En ce 1er juillet je suis à Vancouver, en Colombie-britannique, et j’observe, j’écoute, j’admire : les Canadiens, le pays tout entier d’un océan à l’autre et du Nord au Sud, fête son Canada Day, sa journée du Canada. Une journée pendant laquelle les Canadiens expriment leur fierté d’être Canadien, du plus petit au plus âgé, en ce jour de célébration de l’indépendance vis-à-vis du Royaume-Uni (1er juillet 1867).

Depuis ce matin c’est un tourbillon de blanc et de rouge qui papillonne autour de moi : femmes en robes rouges et foulards blancs, fillettes aux noeuds écarlates dans les cheveux, petits garçons aux baskets rouges,… tous arborent les couleurs du drapeau blanc à la feuille d’érable écarlate. Les hommes eux sont plus discrets même si l’inscription Canada ressort souvent en lettres blanches sur sweat-shirt rouge ou en lettres rouges sur tee-shirt blanc. 

Partout dans tout Vancouver de jeunes bénévoles distribuent drapeaux et pins aux couleurs de la feuille d’érable. Partout dans les magasins, dans les restaurants, dans le bus ou dans les taxis on vous souhaite : « Happy Canada Day ! ». Je dois ressembler à une Canadienne avec mon petit drapeau planté sur mon sac photo et même si une once de sentiment d’imposture me taraude de temps en temps je suis heureuse de participer, en tant qu’hôte, à cette liesse générale.

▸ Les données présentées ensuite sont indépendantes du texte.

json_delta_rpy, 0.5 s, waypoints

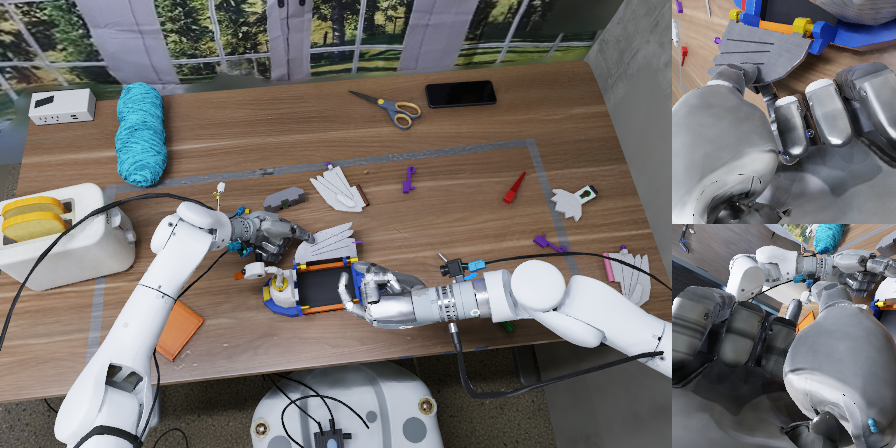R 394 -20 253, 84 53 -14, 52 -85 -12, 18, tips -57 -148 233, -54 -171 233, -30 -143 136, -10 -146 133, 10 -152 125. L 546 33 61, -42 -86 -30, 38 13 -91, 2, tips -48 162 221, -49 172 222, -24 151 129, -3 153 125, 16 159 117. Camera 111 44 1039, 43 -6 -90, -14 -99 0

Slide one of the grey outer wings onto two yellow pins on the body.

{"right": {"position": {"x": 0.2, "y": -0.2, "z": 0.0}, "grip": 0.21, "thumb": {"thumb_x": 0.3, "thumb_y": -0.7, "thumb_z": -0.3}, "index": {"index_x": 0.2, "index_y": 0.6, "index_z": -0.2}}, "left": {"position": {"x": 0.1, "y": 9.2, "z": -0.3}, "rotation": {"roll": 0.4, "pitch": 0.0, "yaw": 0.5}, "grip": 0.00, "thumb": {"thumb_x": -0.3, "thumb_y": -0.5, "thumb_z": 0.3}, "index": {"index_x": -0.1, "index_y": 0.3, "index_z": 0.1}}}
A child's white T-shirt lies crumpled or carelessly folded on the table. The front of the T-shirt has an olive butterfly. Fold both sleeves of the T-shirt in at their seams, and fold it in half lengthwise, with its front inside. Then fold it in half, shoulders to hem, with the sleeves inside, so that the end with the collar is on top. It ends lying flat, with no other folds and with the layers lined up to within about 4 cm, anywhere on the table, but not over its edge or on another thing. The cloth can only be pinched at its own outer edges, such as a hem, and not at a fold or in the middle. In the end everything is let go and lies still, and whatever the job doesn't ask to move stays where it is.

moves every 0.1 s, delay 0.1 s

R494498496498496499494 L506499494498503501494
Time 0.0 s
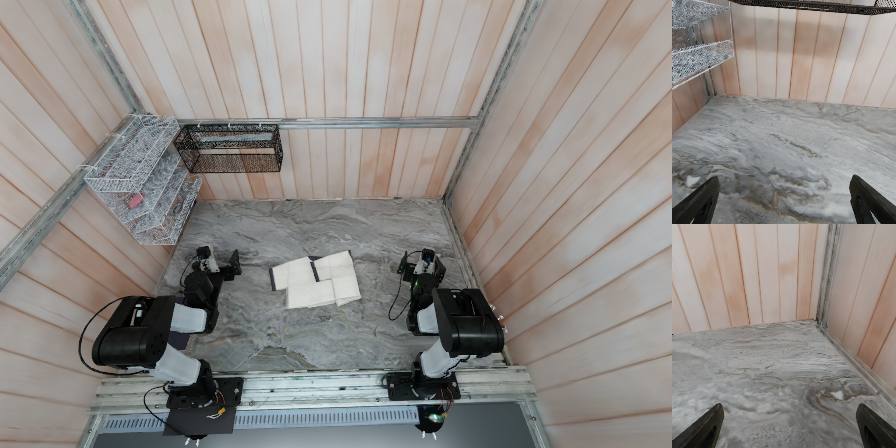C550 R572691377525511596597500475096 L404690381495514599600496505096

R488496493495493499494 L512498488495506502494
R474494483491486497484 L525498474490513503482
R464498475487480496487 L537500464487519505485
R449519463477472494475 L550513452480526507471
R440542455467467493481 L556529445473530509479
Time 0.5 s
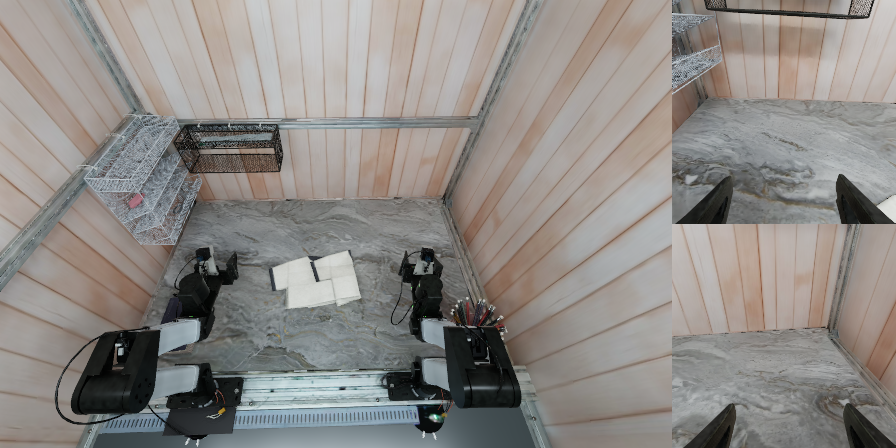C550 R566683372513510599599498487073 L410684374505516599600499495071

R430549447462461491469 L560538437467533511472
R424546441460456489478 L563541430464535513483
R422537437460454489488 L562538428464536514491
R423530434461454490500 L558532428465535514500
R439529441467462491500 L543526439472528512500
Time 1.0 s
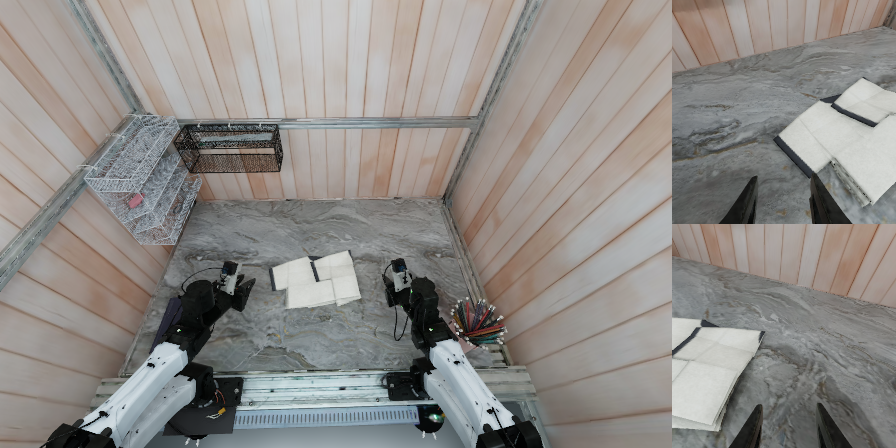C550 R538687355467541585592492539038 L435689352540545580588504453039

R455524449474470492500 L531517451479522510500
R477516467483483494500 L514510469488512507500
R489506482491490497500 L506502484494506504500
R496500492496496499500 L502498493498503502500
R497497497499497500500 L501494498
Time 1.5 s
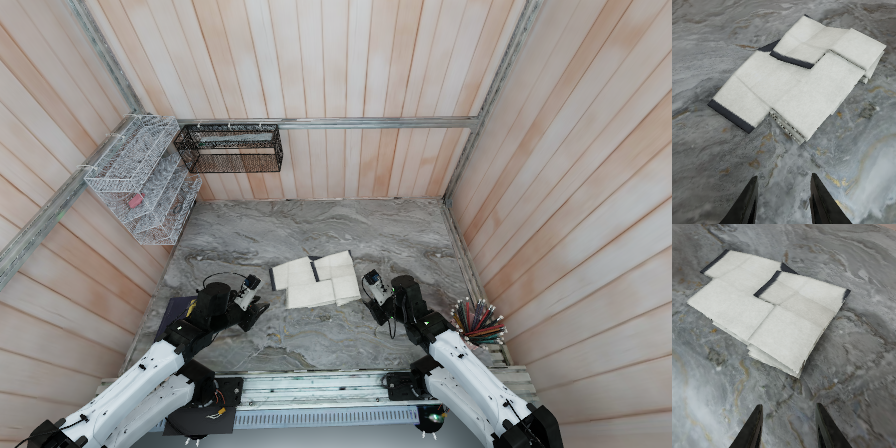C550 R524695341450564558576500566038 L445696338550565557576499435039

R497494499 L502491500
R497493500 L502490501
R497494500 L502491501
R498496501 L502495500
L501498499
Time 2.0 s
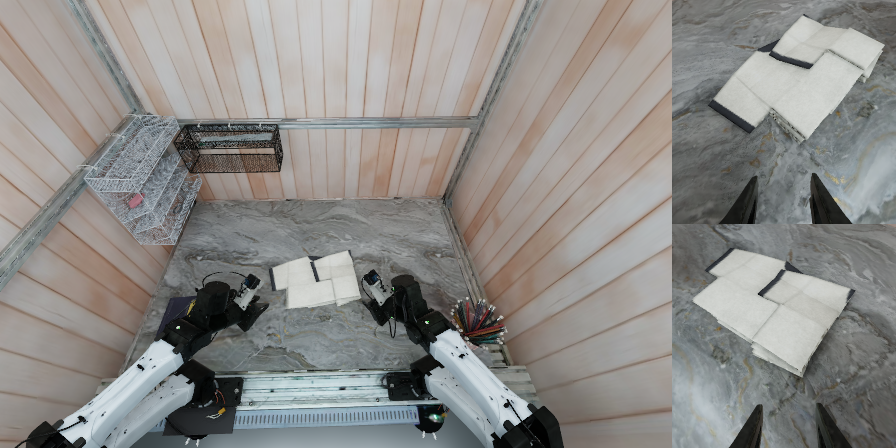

Pourtant, point de tumulte, point d’exubérance débordante : l’ambiance est bon enfant et de bon goût. Au marché public ce matin les commerçants arboraient les couleurs nationales, et vendaient du popcorn rouge et blanc. A Canada Place, le long d’un gros bateau de croisière à quai (blanc, heureuse coïncidence !), les enfants tendent leur joue pour que l’on y trace au pochoir ou avec un tampon encreur une belle feuille d’érable, rouge bien sûr. D’autres apprennent la technique de l’origami pour confectionner… Je vous laisse deviner. Plus loin ce sont des danses chinoises (plus de 37% de la population de Vancouver est asiatique), puis une salle d’exposition destinée au tourisme dans les Territoires du Nord (la province des aurores boréales), puis une autre salle consacrée aux forces de l’armée nationale.

Ce soir j’irai voir le feu d’artifice tiré au-dessus de l’eau, ou bien j’irai écouter des orchestres de jazz à proximité de mon hôtel sur la péninsule de Granville Island, une localisation idéale pour visiter Vancouver.

J’ai déjà beaucoup marché aujourd’hui, au marché ce matin sur Granville Island, puis dans l’immense Stanley Park où j’ai assisté à des tirs de canon assourdissants (je me demande à quoi ressembleront mes photos tant je sursautais à chaque tir puisque j’étais postée à moins de 30m). J’ai aussi photographié des totems, de vrais emblèmes des Canadiens autochtones d’avant la colonisation par les Européens et les Asiatiques. J’ai grimpé jusqu’en haut de la tour d’observation pour photographier le panorama sur la ville et jusqu’aux montagnes. Je me suis promenée longuement dans la ville, depuis Robson (quartier du shopping) jusqu’à Gastown, la partie la plus ancienne de Vancouver. Car Vancouver est une ville qui se découvre à pied, même si vous trouverez facilement des bus qui vous déposent dans tous les recoins de la ville et des bateaux-taxis pour traverser les bras de mer, notamment à False Creek que je surplombe depuis ma chambre d’hôtel.

Demain je partirai pour l’île de Vancouver, située à une heure trente de ferry depuis la ville du même nom. J’irai m’ancrer à Victoria pour quelques jours. Je vous raconterai.